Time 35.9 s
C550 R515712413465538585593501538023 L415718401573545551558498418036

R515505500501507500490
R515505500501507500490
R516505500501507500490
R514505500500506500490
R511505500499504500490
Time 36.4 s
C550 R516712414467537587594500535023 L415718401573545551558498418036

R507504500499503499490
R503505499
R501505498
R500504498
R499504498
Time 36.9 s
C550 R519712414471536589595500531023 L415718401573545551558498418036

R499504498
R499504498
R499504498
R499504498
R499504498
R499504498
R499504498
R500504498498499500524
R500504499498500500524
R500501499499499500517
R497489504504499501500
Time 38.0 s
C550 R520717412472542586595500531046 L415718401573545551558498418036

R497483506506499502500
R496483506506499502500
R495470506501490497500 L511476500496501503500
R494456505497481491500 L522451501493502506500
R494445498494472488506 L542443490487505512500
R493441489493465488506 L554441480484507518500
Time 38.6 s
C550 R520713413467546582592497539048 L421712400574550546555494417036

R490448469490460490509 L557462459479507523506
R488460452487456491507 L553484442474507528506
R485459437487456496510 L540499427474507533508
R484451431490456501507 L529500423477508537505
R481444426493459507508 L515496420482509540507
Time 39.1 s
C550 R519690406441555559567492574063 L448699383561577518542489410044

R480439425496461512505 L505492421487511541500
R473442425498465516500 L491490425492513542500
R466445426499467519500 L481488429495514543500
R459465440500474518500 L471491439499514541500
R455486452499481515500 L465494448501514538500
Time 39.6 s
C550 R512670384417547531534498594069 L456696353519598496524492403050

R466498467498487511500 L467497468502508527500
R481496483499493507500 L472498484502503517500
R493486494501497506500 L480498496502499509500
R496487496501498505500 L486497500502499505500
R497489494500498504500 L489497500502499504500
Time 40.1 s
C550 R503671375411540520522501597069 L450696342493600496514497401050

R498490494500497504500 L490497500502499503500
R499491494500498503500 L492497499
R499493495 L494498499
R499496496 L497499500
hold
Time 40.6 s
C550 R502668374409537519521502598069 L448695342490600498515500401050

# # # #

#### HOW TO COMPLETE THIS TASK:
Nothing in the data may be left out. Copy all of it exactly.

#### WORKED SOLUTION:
Time 35.9 s
C550 R515712413465538585593501538023 L415718401573545551558498418036

R515505500501507500490
R515505500501507500490
R516505500501507500490
R514505500500506500490
R511505500499504500490
Time 36.4 s
C550 R516712414467537587594500535023 L415718401573545551558498418036

R507504500499503499490
R503505499
R501505498
R500504498
R499504498
Time 36.9 s
C550 R519712414471536589595500531023 L415718401573545551558498418036

R499504498
R499504498
R499504498
R499504498
R499504498
R499504498
R499504498
R500504498498499500524
R500504499498500500524
R500501499499499500517
R497489504504499501500
Time 38.0 s
C550 R520717412472542586595500531046 L415718401573545551558498418036

R497483506506499502500
R496483506506499502500
R495470506501490497500 L511476500496501503500
R494456505497481491500 L522451501493502506500
R494445498494472488506 L542443490487505512500
R493441489493465488506 L554441480484507518500
Time 38.6 s
C550 R520713413467546582592497539048 L421712400574550546555494417036

R490448469490460490509 L557462459479507523506
R488460452487456491507 L553484442474507528506
R485459437487456496510 L540499427474507533508
R484451431490456501507 L529500423477508537505
R481444426493459507508 L515496420482509540507
Time 39.1 s
C550 R519690406441555559567492574063 L448699383561577518542489410044

R480439425496461512505 L505492421487511541500
R473442425498465516500 L491490425492513542500
R466445426499467519500 L481488429495514543500
R459465440500474518500 L471491439499514541500
R455486452499481515500 L465494448501514538500
Time 39.6 s
C550 R512670384417547531534498594069 L456696353519598496524492403050

R466498467498487511500 L467497468502508527500
R481496483499493507500 L472498484502503517500
R493486494501497506500 L480498496502499509500
R496487496501498505500 L486497500502499505500
R497489494500498504500 L489497500502499504500
Time 40.1 s
C550 R503671375411540520522501597069 L450696342493600496514497401050

R498490494500497504500 L490497500502499503500
R499491494500498503500 L492497499
R499493495 L494498499
R499496496 L497499500
hold
Time 40.6 s
C550 R502668374409537519521502598069 L448695342490600498515500401050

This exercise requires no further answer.